Back in 1964, the Rolling Stones sang, "Time is on my side." A character in Jennifer Egan's Pulitzer Prize-winning novel says, "Time is a goon." (Webster's definition--a man hired to terrorize; an enforcer.)
This is a book about time and about what it does to people and to the culture and to rock and roll! It's a series of glimpses into the interconnected lives of many characters over a period of about 40 years. Every chapter could be a stand-alone short story, but, taken together, they tell the story of...well--time, and people, and culture, and rock and roll.
Almost every character mentioned reappears in another character's story, so that the stories all weave together. But the reader has to pay close attention to names and time clues, because the chapters are not in chronological order. Thus, chapter 1 is about Sasha at age 35, chapter 2 mentions Sasha at a little younger age, chapter 10 is about Sasha at age 21, chapter 11 is about Sasha at age 19 or 20, and chapter 12 has Sasha in her late 40s. I imagine some people will grow irritated at all this jumping around, but then "Time is a goon," isn't it.
The last two chapters are set in the future, and the next-to-last one is a power point diary! The last chapter pictures a time when people are uncomfortable talking to each other and prefer to text-message even when face-to-face, when four-year-olds determine the music that is produced, and when paid "parrots" can generate enthusiasm about almost anything,over the internet. The character Alex is paid to choose among his 15,896 friends to find 50 who have need, reach, and corruptibility and will go along with his scheme for promoting a concert--people who have "stopped being themselves without realizing it."

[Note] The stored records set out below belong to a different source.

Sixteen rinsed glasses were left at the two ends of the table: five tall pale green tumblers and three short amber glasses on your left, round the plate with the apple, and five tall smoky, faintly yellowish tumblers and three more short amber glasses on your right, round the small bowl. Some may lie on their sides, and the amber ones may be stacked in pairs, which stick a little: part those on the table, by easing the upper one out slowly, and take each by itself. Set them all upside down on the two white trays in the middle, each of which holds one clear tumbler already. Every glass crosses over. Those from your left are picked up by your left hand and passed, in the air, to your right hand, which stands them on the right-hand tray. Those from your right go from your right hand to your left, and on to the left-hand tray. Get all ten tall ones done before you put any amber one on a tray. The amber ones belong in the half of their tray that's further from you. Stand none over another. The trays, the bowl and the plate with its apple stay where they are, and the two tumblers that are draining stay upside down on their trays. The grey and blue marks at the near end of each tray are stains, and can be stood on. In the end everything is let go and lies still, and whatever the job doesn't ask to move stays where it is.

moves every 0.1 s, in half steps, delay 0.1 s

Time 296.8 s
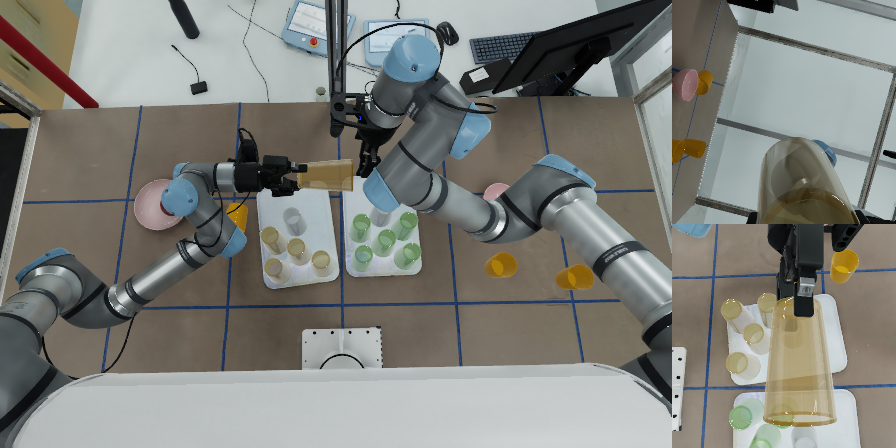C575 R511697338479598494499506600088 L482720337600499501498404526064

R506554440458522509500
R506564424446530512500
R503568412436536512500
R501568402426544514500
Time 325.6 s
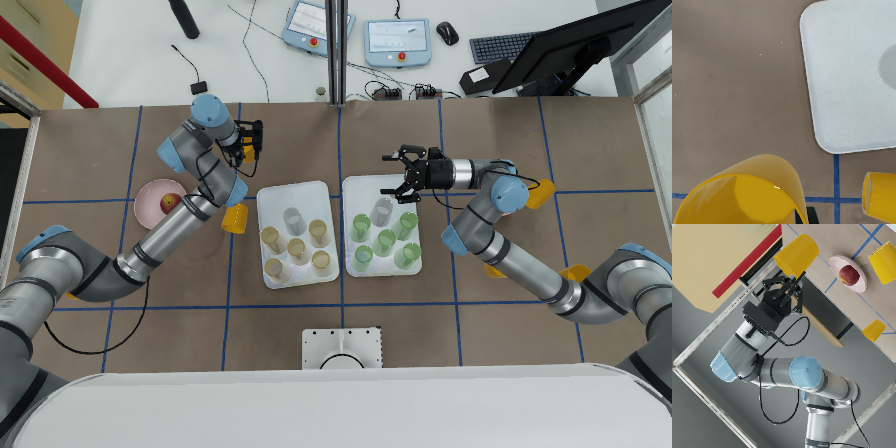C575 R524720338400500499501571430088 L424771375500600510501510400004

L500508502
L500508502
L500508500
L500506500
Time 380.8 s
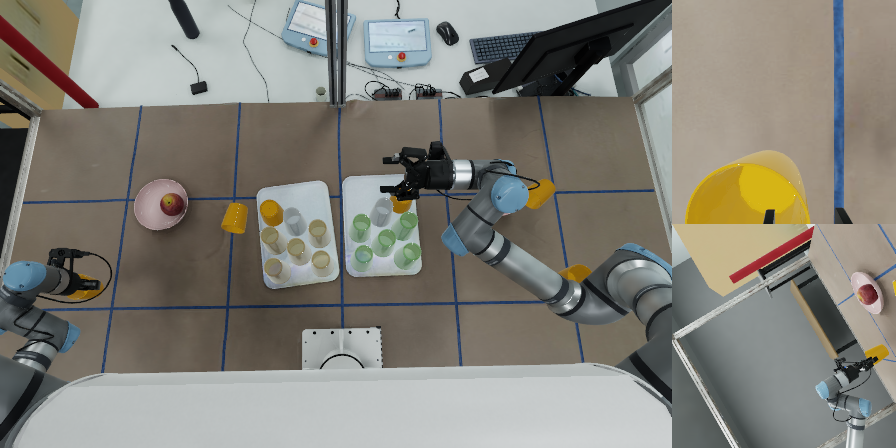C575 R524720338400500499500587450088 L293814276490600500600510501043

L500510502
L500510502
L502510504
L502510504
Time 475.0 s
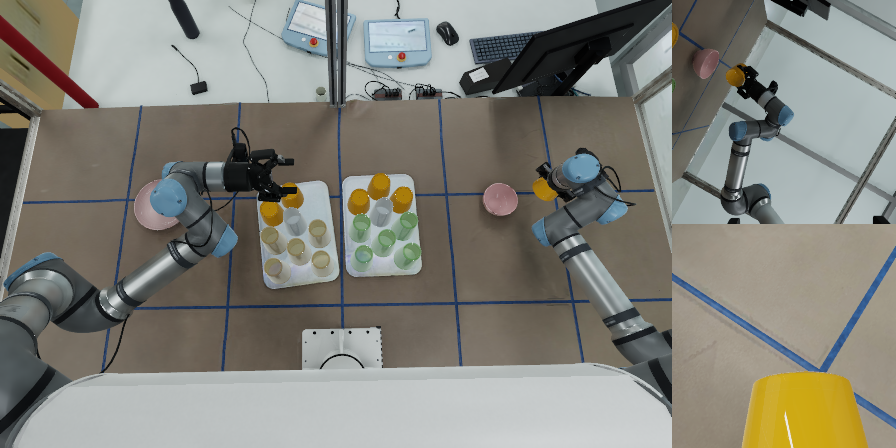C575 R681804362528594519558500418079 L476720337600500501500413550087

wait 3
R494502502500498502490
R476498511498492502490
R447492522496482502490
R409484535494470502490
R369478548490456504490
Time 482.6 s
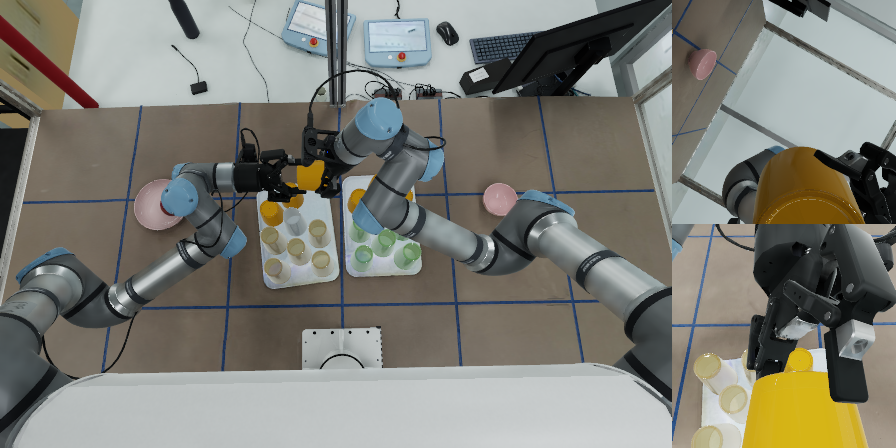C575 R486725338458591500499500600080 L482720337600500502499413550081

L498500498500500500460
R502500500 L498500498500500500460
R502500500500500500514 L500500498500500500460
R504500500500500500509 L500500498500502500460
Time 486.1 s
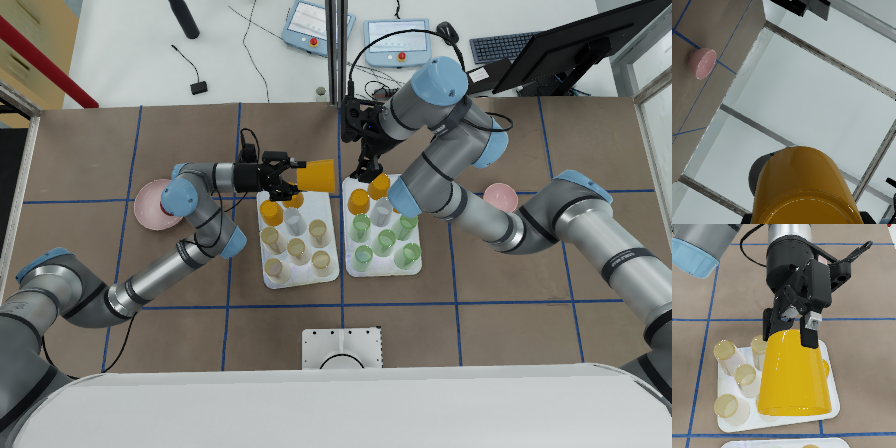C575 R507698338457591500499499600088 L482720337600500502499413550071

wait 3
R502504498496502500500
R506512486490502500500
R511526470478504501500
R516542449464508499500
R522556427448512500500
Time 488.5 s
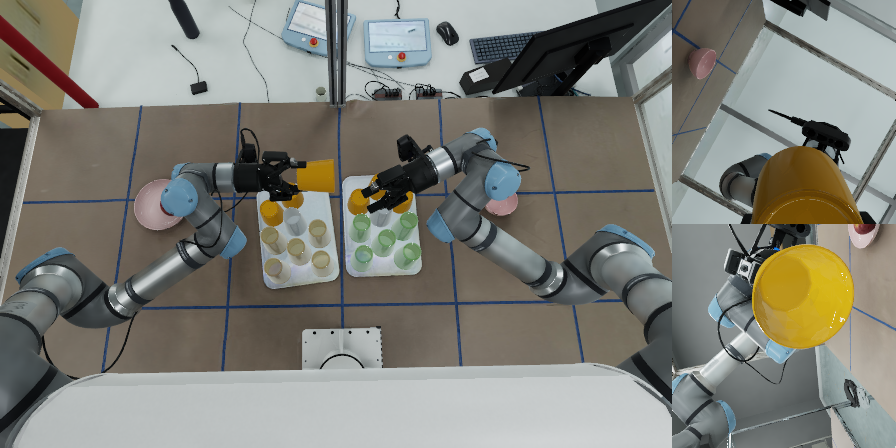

All of this review makes the book sound like it is incoherent, but it isn't. It is so well done that the parts make sense, the time-shifts make sense, the different narrative viewpoints make sense. It is very funny in some parts. Even an attempted rape, the "Suicide Tour" of an aging rocker, and the public relations campaign for a genocidal dictator come off as humorous (and that's not easy to do). It is very depressing in some parts: one character wants to ask Lou, the aging rock producer, "How did you get so old? Was it all at once, in a day, or did you peter out bit by bit?.... Did you know this was coming and hide that you knew, or did it ambush you from behind." Now that's depressing.
But time can also be redemptive, and people and the culture and the environment and rock and roll can improve and bounce back from really low places. And that makes this novel very hopeful.
Several fairly recent books I have lately read utilize the format of interconnected short stories: Cloud Atlas(David Mitchell), Interpreter of Maladies (Jhumpa Lahiri), and Olive Kitteridge (Elizabeth Strout). Maybe this is a trend, but Jennifer Egan does the best job of making the parts into a coherent whole.
This novel is highly recommended. It is inventive, has well-developed and believable characters, has something important to say. and most of all, it's fun to read.
I wonder if Mick Jagger still thinks that time is on his side.